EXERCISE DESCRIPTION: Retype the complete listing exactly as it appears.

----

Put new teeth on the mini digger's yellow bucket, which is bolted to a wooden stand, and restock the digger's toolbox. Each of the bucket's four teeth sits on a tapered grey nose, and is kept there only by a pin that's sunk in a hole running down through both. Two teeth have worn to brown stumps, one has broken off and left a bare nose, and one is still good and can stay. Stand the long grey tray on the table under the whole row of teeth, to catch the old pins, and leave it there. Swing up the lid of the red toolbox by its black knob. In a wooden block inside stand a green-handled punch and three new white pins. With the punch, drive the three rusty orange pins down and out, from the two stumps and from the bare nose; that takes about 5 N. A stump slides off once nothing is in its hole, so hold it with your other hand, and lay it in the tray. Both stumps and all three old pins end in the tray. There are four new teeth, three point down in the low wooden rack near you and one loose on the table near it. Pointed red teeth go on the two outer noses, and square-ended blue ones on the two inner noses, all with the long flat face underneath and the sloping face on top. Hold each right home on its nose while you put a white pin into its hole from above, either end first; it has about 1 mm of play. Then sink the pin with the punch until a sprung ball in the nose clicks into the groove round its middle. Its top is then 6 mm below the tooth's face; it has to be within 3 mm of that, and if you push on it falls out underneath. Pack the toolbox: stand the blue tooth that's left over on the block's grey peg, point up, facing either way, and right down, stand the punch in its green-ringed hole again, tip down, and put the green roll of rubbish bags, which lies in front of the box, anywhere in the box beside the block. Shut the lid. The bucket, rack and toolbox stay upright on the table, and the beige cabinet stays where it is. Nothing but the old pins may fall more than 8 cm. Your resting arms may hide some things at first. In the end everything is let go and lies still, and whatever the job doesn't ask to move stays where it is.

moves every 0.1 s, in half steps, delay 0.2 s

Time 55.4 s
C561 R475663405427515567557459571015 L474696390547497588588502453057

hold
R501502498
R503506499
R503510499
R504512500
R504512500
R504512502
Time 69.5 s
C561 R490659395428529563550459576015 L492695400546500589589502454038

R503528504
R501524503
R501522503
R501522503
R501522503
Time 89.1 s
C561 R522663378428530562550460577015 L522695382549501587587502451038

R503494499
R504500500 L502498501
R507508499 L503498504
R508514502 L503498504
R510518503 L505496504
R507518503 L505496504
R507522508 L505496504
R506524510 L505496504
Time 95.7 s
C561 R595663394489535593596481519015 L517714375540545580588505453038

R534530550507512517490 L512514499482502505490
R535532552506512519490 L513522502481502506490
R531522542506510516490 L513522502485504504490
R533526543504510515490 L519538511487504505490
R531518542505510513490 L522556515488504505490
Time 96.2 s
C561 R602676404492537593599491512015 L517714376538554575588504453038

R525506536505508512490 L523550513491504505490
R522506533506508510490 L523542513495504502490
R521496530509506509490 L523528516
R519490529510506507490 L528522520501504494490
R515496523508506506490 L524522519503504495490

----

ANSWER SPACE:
Put new teeth on the mini digger's yellow bucket, which is bolted to a wooden stand, and restock the digger's toolbox. Each of the bucket's four teeth sits on a tapered grey nose, and is kept there only by a pin that's sunk in a hole running down through both. Two teeth have worn to brown stumps, one has broken off and left a bare nose, and one is still good and can stay. Stand the long grey tray on the table under the whole row of teeth, to catch the old pins, and leave it there. Swing up the lid of the red toolbox by its black knob. In a wooden block inside stand a green-handled punch and three new white pins. With the punch, drive the three rusty orange pins down and out, from the two stumps and from the bare nose; that takes about 5 N. A stump slides off once nothing is in its hole, so hold it with your other hand, and lay it in the tray. Both stumps and all three old pins end in the tray. There are four new teeth, three point down in the low wooden rack near you and one loose on the table near it. Pointed red teeth go on the two outer noses, and square-ended blue ones on the two inner noses, all with the long flat face underneath and the sloping face on top. Hold each right home on its nose while you put a white pin into its hole from above, either end first; it has about 1 mm of play. Then sink the pin with the punch until a sprung ball in the nose clicks into the groove round its middle. Its top is then 6 mm below the tooth's face; it has to be within 3 mm of that, and if you push on it falls out underneath. Pack the toolbox: stand the blue tooth that's left over on the block's grey peg, point up, facing either way, and right down, stand the punch in its green-ringed hole again, tip down, and put the green roll of rubbish bags, which lies in front of the box, anywhere in the box beside the block. Shut the lid. The bucket, rack and toolbox stay upright on the table, and the beige cabinet stays where it is. Nothing but the old pins may fall more than 8 cm. Your resting arms may hide some things at first. In the end everything is let go and lies still, and whatever the job doesn't ask to move stays where it is.

moves every 0.1 s, in half steps, delay 0.2 s

Time 55.4 s
C561 R475663405427515567557459571015 L474696390547497588588502453057

hold
R501502498
R503506499
R503510499
R504512500
R504512500
R504512502
Time 69.5 s
C561 R490659395428529563550459576015 L492695400546500589589502454038

R503528504
R501524503
R501522503
R501522503
R501522503
Time 89.1 s
C561 R522663378428530562550460577015 L522695382549501587587502451038

R503494499
R504500500 L502498501
R507508499 L503498504
R508514502 L503498504
R510518503 L505496504
R507518503 L505496504
R507522508 L505496504
R506524510 L505496504
Time 95.7 s
C561 R595663394489535593596481519015 L517714375540545580588505453038

R534530550507512517490 L512514499482502505490
R535532552506512519490 L513522502481502506490
R531522542506510516490 L513522502485504504490
R533526543504510515490 L519538511487504505490
R531518542505510513490 L522556515488504505490
Time 96.2 s
C561 R602676404492537593599491512015 L517714376538554575588504453038

R525506536505508512490 L523550513491504505490
R522506533506508510490 L523542513495504502490
R521496530509506509490 L523528516
R519490529510506507490 L528522520501504494490
R515496523508506506490 L524522519503504495490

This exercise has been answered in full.